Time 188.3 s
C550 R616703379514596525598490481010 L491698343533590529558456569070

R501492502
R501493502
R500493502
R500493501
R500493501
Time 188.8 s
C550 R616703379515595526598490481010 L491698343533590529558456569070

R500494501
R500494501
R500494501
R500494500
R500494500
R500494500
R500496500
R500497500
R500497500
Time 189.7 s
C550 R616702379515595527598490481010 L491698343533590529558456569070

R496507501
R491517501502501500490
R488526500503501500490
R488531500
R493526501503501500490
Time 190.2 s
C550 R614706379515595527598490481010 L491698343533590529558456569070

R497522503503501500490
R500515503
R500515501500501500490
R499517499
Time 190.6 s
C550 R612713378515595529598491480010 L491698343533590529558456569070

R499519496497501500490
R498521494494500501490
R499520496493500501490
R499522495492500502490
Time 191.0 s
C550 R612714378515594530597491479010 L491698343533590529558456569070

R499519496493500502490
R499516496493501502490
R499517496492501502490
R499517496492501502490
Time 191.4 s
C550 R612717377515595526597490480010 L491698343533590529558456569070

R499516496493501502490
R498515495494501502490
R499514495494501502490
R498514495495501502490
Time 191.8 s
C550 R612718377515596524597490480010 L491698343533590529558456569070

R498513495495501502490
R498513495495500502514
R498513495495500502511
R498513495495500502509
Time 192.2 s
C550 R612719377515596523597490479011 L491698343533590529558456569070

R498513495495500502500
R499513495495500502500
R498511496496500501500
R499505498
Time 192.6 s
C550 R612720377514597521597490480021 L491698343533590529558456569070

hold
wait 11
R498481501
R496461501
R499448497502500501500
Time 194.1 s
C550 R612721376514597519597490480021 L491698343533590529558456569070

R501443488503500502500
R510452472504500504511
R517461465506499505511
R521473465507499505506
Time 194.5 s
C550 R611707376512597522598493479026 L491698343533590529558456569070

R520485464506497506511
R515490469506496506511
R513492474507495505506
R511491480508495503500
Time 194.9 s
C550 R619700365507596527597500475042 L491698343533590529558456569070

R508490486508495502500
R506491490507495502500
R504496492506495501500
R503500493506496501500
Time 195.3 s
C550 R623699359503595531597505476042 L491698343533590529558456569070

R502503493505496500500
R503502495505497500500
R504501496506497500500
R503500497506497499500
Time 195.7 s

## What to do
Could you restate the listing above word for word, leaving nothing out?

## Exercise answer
Time 188.3 s
C550 R616703379514596525598490481010 L491698343533590529558456569070

R501492502
R501493502
R500493502
R500493501
R500493501
Time 188.8 s
C550 R616703379515595526598490481010 L491698343533590529558456569070

R500494501
R500494501
R500494501
R500494500
R500494500
R500494500
R500496500
R500497500
R500497500
Time 189.7 s
C550 R616702379515595527598490481010 L491698343533590529558456569070

R496507501
R491517501502501500490
R488526500503501500490
R488531500
R493526501503501500490
Time 190.2 s
C550 R614706379515595527598490481010 L491698343533590529558456569070

R497522503503501500490
R500515503
R500515501500501500490
R499517499
Time 190.6 s
C550 R612713378515595529598491480010 L491698343533590529558456569070

R499519496497501500490
R498521494494500501490
R499520496493500501490
R499522495492500502490
Time 191.0 s
C550 R612714378515594530597491479010 L491698343533590529558456569070

R499519496493500502490
R499516496493501502490
R499517496492501502490
R499517496492501502490
Time 191.4 s
C550 R612717377515595526597490480010 L491698343533590529558456569070

R499516496493501502490
R498515495494501502490
R499514495494501502490
R498514495495501502490
Time 191.8 s
C550 R612718377515596524597490480010 L491698343533590529558456569070

R498513495495501502490
R498513495495500502514
R498513495495500502511
R498513495495500502509
Time 192.2 s
C550 R612719377515596523597490479011 L491698343533590529558456569070

R498513495495500502500
R499513495495500502500
R498511496496500501500
R499505498
Time 192.6 s
C550 R612720377514597521597490480021 L491698343533590529558456569070

hold
wait 11
R498481501
R496461501
R499448497502500501500
Time 194.1 s
C550 R612721376514597519597490480021 L491698343533590529558456569070

R501443488503500502500
R510452472504500504511
R517461465506499505511
R521473465507499505506
Time 194.5 s
C550 R611707376512597522598493479026 L491698343533590529558456569070

R520485464506497506511
R515490469506496506511
R513492474507495505506
R511491480508495503500
Time 194.9 s
C550 R619700365507596527597500475042 L491698343533590529558456569070

R508490486508495502500
R506491490507495502500
R504496492506495501500
R503500493506496501500
Time 195.3 s
C550 R623699359503595531597505476042 L491698343533590529558456569070

R502503493505496500500
R503502495505497500500
R504501496506497500500
R503500497506497499500
Time 195.7 s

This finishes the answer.